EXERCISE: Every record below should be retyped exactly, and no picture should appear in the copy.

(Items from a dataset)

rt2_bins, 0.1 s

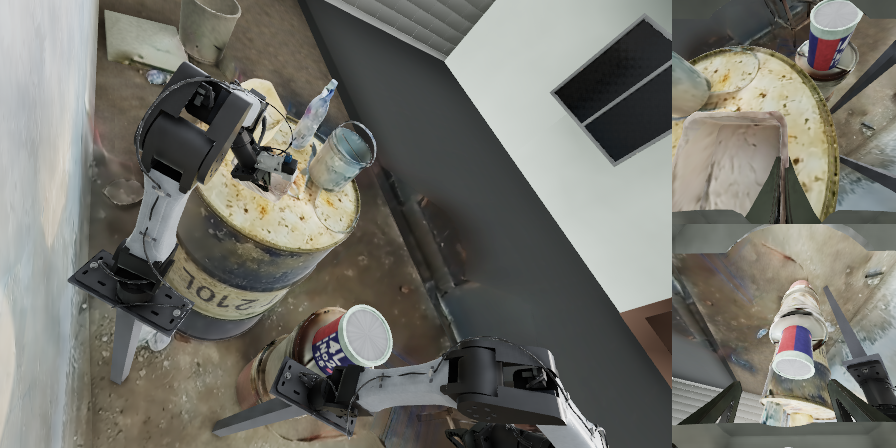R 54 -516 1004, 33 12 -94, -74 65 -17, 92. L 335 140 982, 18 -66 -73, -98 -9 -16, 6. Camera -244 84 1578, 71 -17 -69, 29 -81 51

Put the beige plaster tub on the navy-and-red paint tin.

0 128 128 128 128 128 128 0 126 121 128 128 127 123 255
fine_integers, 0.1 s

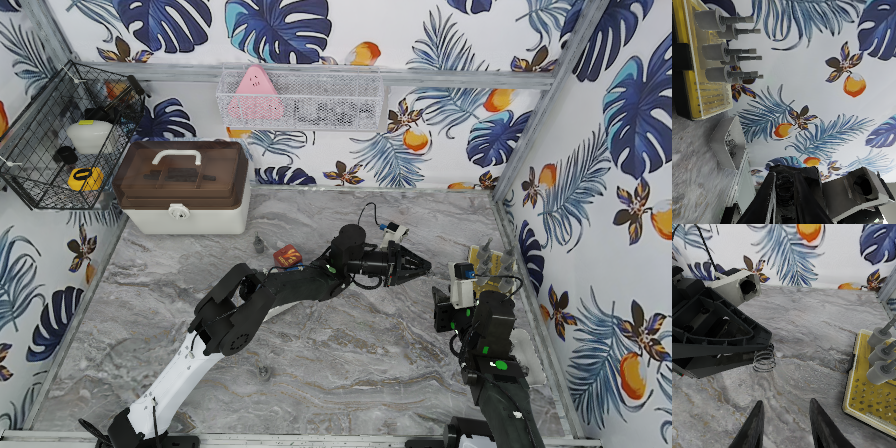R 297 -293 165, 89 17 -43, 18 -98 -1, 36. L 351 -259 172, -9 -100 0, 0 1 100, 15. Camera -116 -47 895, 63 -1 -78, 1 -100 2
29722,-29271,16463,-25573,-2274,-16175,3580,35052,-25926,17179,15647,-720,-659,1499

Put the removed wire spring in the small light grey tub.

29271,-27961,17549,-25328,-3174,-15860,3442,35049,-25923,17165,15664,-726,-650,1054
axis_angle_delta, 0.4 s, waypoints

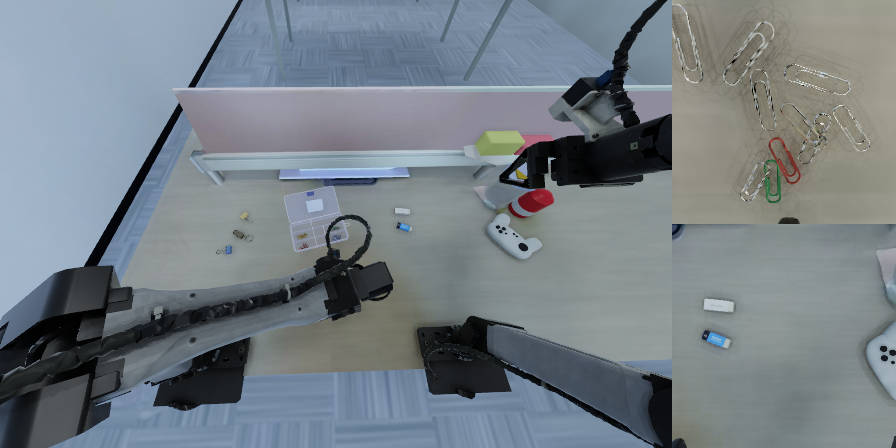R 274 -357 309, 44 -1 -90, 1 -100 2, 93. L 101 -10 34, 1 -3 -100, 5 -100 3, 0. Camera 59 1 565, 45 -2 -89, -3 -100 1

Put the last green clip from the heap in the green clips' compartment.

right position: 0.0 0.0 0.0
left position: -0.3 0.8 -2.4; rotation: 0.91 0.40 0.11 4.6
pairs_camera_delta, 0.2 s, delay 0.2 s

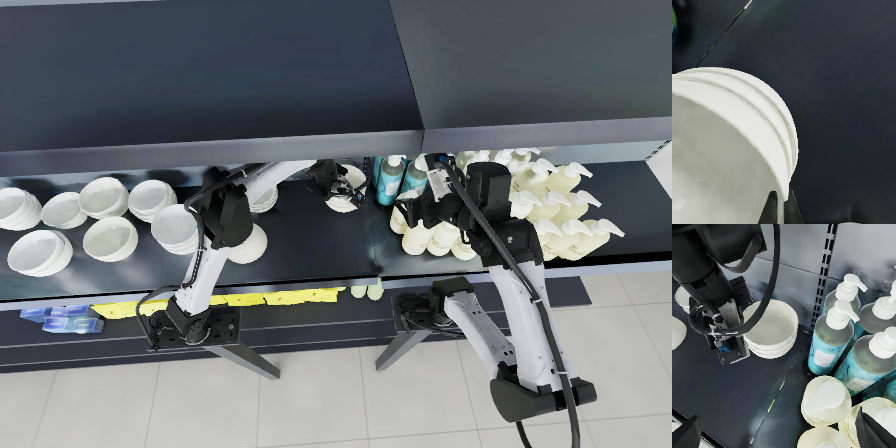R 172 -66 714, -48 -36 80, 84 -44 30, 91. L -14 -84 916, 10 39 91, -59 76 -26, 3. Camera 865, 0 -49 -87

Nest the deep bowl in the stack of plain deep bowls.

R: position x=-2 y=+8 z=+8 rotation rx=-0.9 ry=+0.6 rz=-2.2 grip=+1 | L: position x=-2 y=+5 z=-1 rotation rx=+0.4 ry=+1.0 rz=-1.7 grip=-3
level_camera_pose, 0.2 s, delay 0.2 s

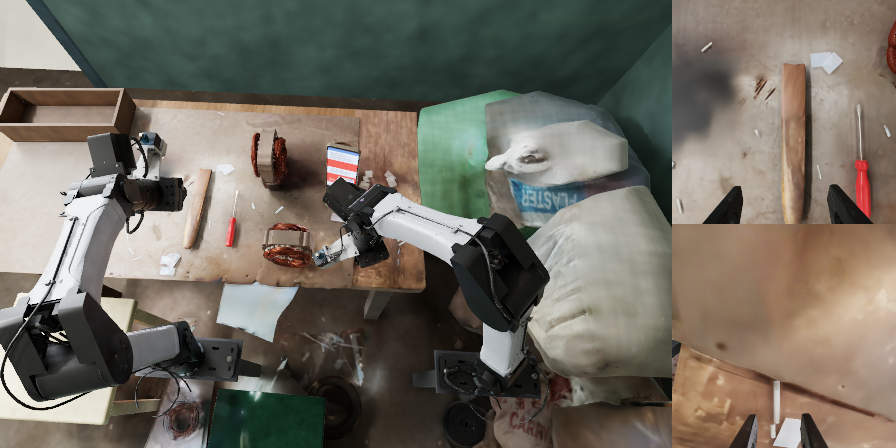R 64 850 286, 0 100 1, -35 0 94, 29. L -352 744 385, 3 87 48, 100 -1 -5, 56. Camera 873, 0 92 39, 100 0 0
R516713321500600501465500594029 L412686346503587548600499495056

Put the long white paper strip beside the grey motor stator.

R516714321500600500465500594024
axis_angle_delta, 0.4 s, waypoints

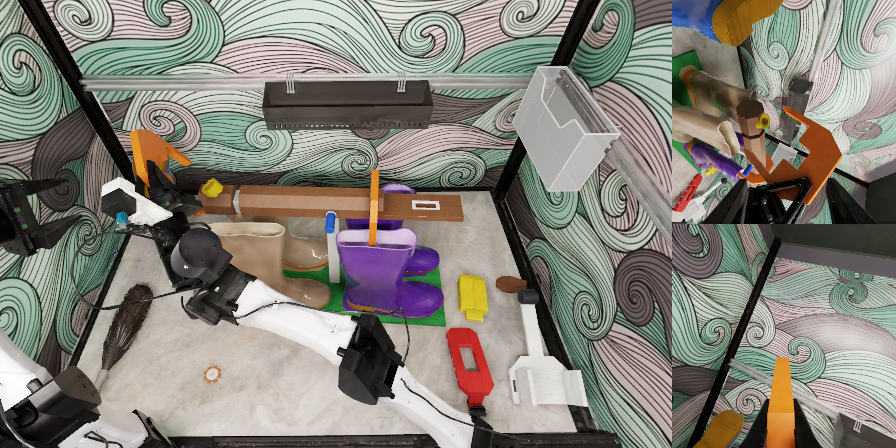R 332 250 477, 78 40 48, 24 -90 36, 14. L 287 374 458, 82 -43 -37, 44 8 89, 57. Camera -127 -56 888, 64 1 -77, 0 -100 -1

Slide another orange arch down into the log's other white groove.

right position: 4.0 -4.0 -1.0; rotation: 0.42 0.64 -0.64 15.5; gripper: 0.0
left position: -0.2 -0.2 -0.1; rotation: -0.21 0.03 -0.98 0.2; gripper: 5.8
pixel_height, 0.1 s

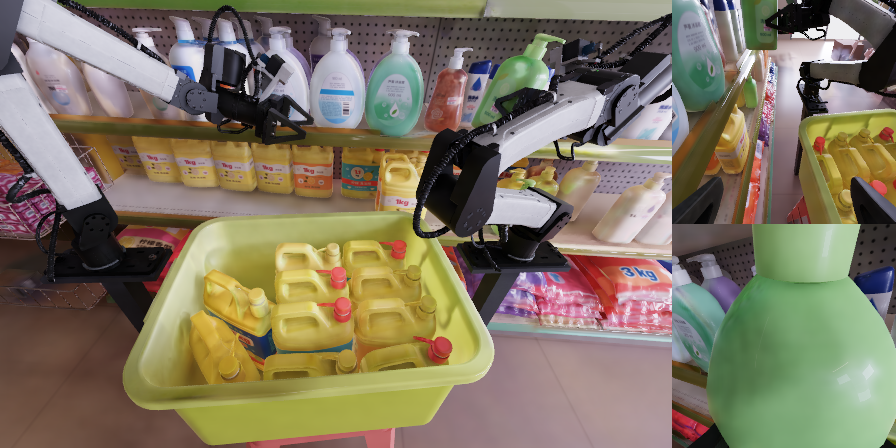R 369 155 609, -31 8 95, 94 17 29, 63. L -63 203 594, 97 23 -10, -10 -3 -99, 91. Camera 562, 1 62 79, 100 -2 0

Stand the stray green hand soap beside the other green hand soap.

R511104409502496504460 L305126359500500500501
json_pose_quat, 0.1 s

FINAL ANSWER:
rt2_bins, 0.1 s

R 54 -516 1004, 33 12 -94, -74 65 -17, 92. L 335 140 982, 18 -66 -73, -98 -9 -16, 6. Camera -244 84 1578, 71 -17 -69, 29 -81 51

Put the beige plaster tub on the navy-and-red paint tin.

0 128 128 128 128 128 128 0 126 121 128 128 127 123 255
fine_integers, 0.1 s

R 297 -293 165, 89 17 -43, 18 -98 -1, 36. L 351 -259 172, -9 -100 0, 0 1 100, 15. Camera -116 -47 895, 63 -1 -78, 1 -100 2
29722,-29271,16463,-25573,-2274,-16175,3580,35052,-25926,17179,15647,-720,-659,1499

Put the removed wire spring in the small light grey tub.

29271,-27961,17549,-25328,-3174,-15860,3442,35049,-25923,17165,15664,-726,-650,1054
axis_angle_delta, 0.4 s, waypoints

R 274 -357 309, 44 -1 -90, 1 -100 2, 93. L 101 -10 34, 1 -3 -100, 5 -100 3, 0. Camera 59 1 565, 45 -2 -89, -3 -100 1

Put the last green clip from the heap in the green clips' compartment.

right position: 0.0 0.0 0.0
left position: -0.3 0.8 -2.4; rotation: 0.91 0.40 0.11 4.6
pairs_camera_delta, 0.2 s, delay 0.2 s

R 172 -66 714, -48 -36 80, 84 -44 30, 91. L -14 -84 916, 10 39 91, -59 76 -26, 3. Camera 865, 0 -49 -87

Nest the deep bowl in the stack of plain deep bowls.

R: position x=-2 y=+8 z=+8 rotation rx=-0.9 ry=+0.6 rz=-2.2 grip=+1 | L: position x=-2 y=+5 z=-1 rotation rx=+0.4 ry=+1.0 rz=-1.7 grip=-3
level_camera_pose, 0.2 s, delay 0.2 s

R 64 850 286, 0 100 1, -35 0 94, 29. L -352 744 385, 3 87 48, 100 -1 -5, 56. Camera 873, 0 92 39, 100 0 0
R516713321500600501465500594029 L412686346503587548600499495056

Put the long white paper strip beside the grey motor stator.

R516714321500600500465500594024
axis_angle_delta, 0.4 s, waypoints

R 332 250 477, 78 40 48, 24 -90 36, 14. L 287 374 458, 82 -43 -37, 44 8 89, 57. Camera -127 -56 888, 64 1 -77, 0 -100 -1

Slide another orange arch down into the log's other white groove.

right position: 4.0 -4.0 -1.0; rotation: 0.42 0.64 -0.64 15.5; gripper: 0.0
left position: -0.2 -0.2 -0.1; rotation: -0.21 0.03 -0.98 0.2; gripper: 5.8
pixel_height, 0.1 s

R 369 155 609, -31 8 95, 94 17 29, 63. L -63 203 594, 97 23 -10, -10 -3 -99, 91. Camera 562, 1 62 79, 100 -2 0

Stand the stray green hand soap beside the other green hand soap.

R511104409502496504460 L305126359500500500501
json_pose_quat, 0.1 s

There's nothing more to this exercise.